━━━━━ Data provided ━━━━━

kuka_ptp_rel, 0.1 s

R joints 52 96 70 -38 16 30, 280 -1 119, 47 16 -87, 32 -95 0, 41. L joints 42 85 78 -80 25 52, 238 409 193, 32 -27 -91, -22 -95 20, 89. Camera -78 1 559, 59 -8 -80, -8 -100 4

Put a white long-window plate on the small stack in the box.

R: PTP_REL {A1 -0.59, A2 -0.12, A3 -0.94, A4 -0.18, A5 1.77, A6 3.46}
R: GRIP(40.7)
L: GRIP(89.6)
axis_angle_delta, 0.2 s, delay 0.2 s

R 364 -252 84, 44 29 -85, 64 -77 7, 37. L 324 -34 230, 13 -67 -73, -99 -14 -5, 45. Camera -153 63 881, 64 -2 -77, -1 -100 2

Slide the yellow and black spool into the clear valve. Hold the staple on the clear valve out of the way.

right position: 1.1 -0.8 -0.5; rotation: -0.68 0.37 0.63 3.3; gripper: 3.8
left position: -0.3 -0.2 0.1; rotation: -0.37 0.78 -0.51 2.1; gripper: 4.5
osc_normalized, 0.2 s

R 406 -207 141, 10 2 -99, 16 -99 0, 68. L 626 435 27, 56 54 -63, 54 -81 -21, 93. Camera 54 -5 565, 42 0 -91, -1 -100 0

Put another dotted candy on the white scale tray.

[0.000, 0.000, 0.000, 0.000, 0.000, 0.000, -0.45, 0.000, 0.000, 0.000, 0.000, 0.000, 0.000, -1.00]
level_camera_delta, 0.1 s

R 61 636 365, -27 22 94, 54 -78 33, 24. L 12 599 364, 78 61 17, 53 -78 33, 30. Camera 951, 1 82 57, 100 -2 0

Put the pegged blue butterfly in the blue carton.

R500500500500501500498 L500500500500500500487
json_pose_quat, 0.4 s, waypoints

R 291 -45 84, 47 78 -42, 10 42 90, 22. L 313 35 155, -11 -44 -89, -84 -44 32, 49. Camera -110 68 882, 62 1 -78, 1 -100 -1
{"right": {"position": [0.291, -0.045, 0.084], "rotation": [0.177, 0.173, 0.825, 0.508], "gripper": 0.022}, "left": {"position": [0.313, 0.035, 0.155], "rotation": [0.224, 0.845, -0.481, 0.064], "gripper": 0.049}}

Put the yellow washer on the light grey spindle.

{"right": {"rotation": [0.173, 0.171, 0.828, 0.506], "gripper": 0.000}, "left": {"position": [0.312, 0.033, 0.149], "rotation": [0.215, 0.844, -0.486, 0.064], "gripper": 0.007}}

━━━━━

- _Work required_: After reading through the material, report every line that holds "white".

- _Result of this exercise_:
Put a white long-window plate on the small stack in the box.
Put another dotted candy on the white scale tray.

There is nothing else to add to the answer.